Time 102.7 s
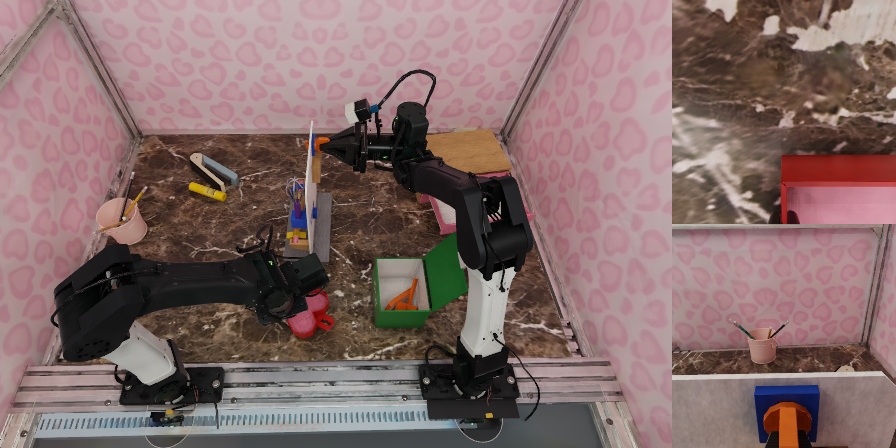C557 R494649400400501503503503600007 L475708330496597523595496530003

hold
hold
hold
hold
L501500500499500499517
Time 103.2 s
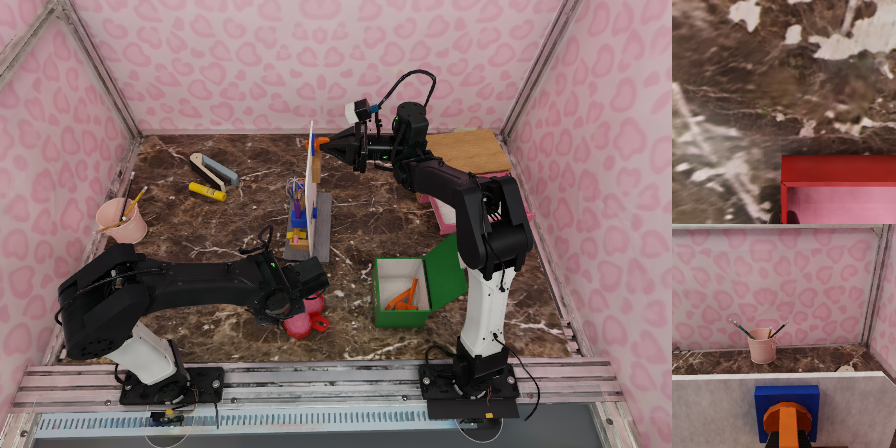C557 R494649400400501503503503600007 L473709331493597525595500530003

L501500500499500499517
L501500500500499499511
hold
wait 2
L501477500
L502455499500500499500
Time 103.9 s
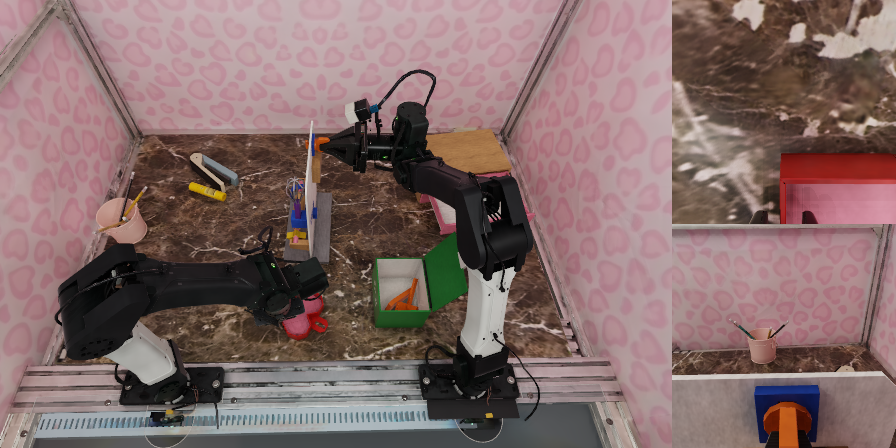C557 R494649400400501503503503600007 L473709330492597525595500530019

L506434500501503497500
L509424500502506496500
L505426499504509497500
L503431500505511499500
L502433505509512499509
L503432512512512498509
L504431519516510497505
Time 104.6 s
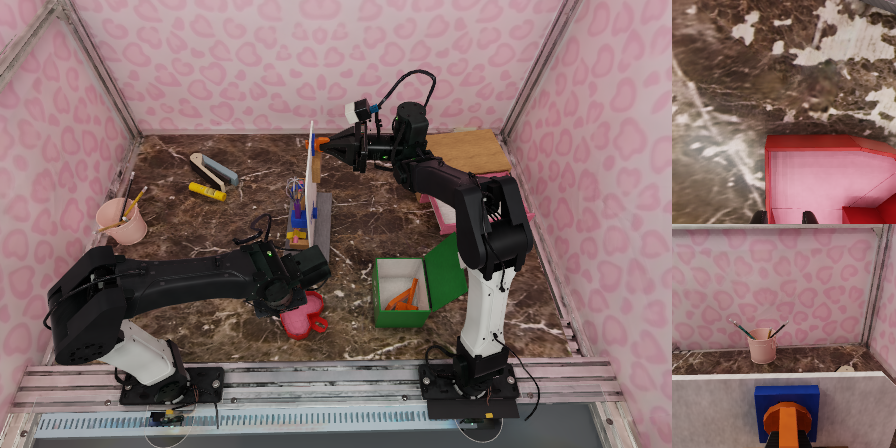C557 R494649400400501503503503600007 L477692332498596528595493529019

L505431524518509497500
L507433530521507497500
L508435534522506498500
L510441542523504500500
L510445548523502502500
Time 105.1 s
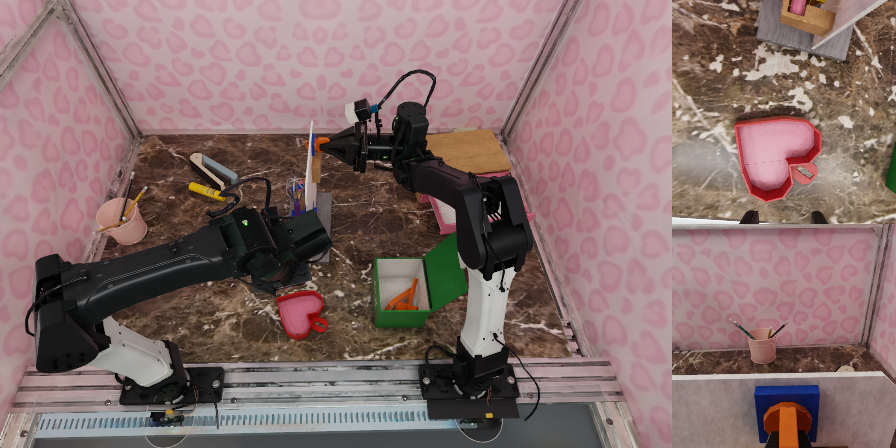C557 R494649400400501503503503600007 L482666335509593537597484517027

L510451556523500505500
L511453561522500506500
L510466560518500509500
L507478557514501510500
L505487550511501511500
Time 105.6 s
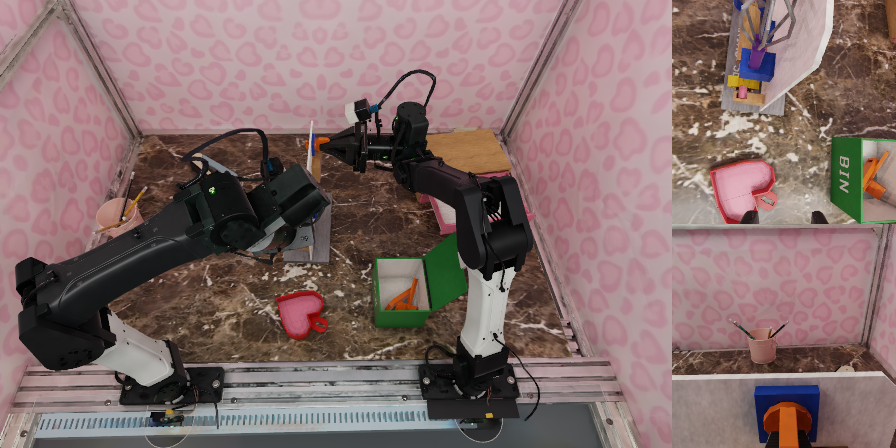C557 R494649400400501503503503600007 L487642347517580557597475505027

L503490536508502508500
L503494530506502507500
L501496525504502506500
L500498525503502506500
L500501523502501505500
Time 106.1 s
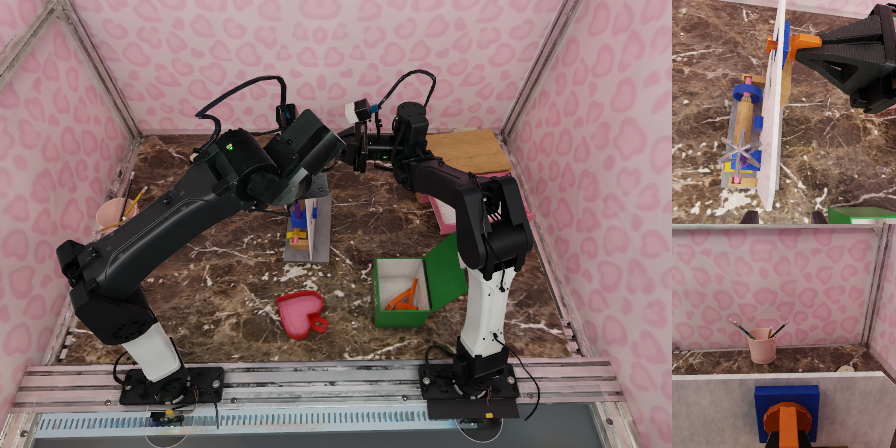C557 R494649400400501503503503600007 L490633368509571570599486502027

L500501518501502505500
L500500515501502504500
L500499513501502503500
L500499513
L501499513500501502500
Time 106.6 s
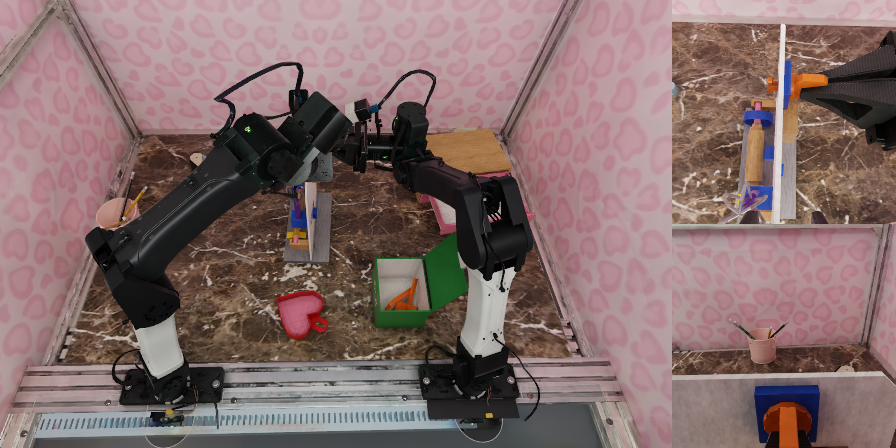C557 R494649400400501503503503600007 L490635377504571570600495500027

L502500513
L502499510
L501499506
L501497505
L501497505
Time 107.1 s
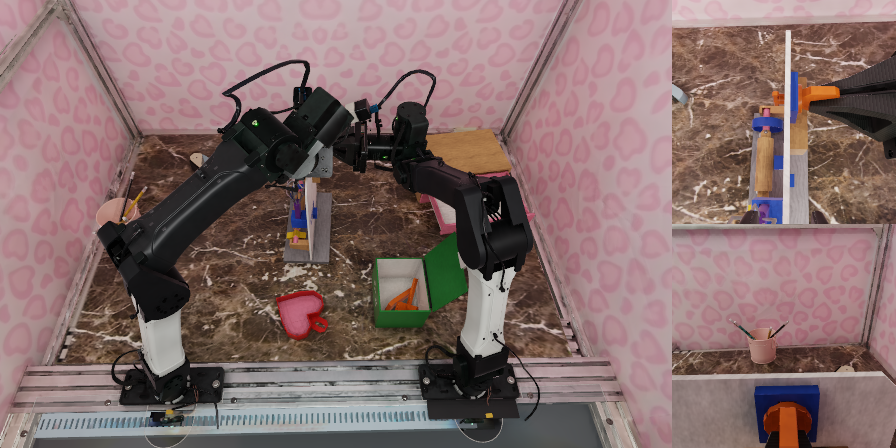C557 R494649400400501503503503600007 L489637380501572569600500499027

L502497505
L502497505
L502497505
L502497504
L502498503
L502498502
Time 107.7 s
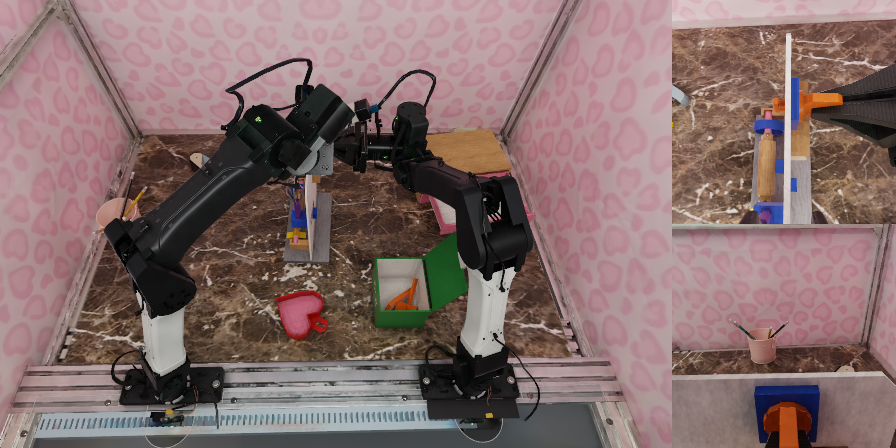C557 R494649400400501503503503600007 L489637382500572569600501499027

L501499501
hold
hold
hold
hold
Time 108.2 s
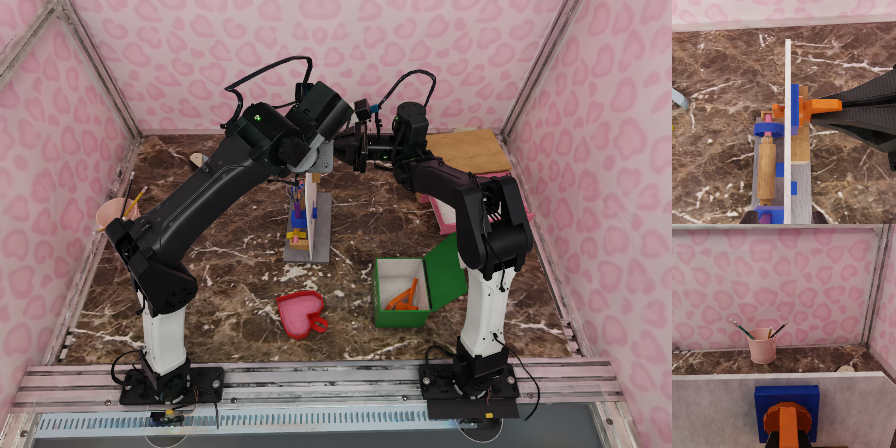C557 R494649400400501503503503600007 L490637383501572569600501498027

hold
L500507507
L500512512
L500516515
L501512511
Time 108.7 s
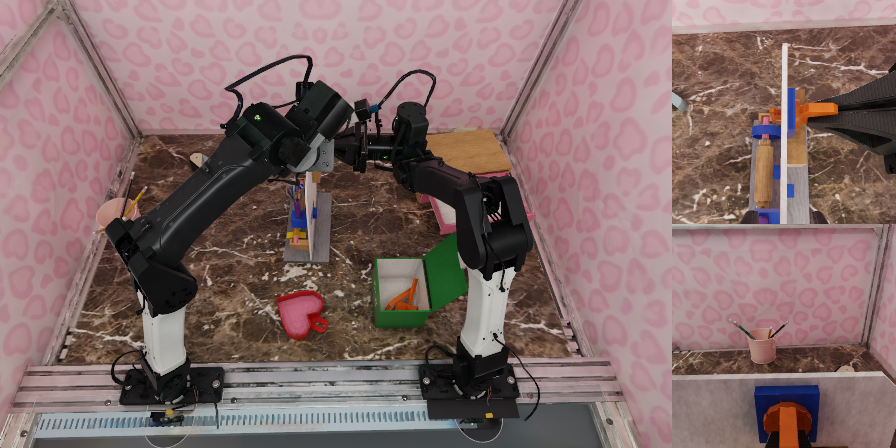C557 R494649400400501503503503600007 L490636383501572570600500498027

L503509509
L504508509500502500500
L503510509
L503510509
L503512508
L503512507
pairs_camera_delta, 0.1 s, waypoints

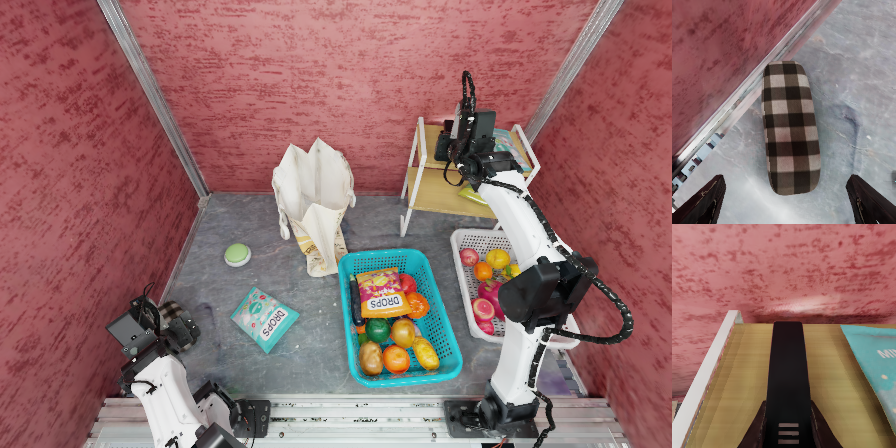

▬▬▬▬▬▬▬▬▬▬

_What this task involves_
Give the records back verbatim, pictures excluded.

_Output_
Time 102.7 s
C557 R494649400400501503503503600007 L475708330496597523595496530003

hold
hold
hold
hold
L501500500499500499517
Time 103.2 s
C557 R494649400400501503503503600007 L473709331493597525595500530003

L501500500499500499517
L501500500500499499511
hold
wait 2
L501477500
L502455499500500499500
Time 103.9 s
C557 R494649400400501503503503600007 L473709330492597525595500530019

L506434500501503497500
L509424500502506496500
L505426499504509497500
L503431500505511499500
L502433505509512499509
L503432512512512498509
L504431519516510497505
Time 104.6 s
C557 R494649400400501503503503600007 L477692332498596528595493529019

L505431524518509497500
L507433530521507497500
L508435534522506498500
L510441542523504500500
L510445548523502502500
Time 105.1 s
C557 R494649400400501503503503600007 L482666335509593537597484517027

L510451556523500505500
L511453561522500506500
L510466560518500509500
L507478557514501510500
L505487550511501511500
Time 105.6 s
C557 R494649400400501503503503600007 L487642347517580557597475505027

L503490536508502508500
L503494530506502507500
L501496525504502506500
L500498525503502506500
L500501523502501505500
Time 106.1 s
C557 R494649400400501503503503600007 L490633368509571570599486502027

L500501518501502505500
L500500515501502504500
L500499513501502503500
L500499513
L501499513500501502500
Time 106.6 s
C557 R494649400400501503503503600007 L490635377504571570600495500027

L502500513
L502499510
L501499506
L501497505
L501497505
Time 107.1 s
C557 R494649400400501503503503600007 L489637380501572569600500499027

L502497505
L502497505
L502497505
L502497504
L502498503
L502498502
Time 107.7 s
C557 R494649400400501503503503600007 L489637382500572569600501499027

L501499501
hold
hold
hold
hold
Time 108.2 s
C557 R494649400400501503503503600007 L490637383501572569600501498027

hold
L500507507
L500512512
L500516515
L501512511
Time 108.7 s
C557 R494649400400501503503503600007 L490636383501572570600500498027

L503509509
L504508509500502500500
L503510509
L503510509
L503512508
L503512507
pairs_camera_delta, 0.1 s, waypoints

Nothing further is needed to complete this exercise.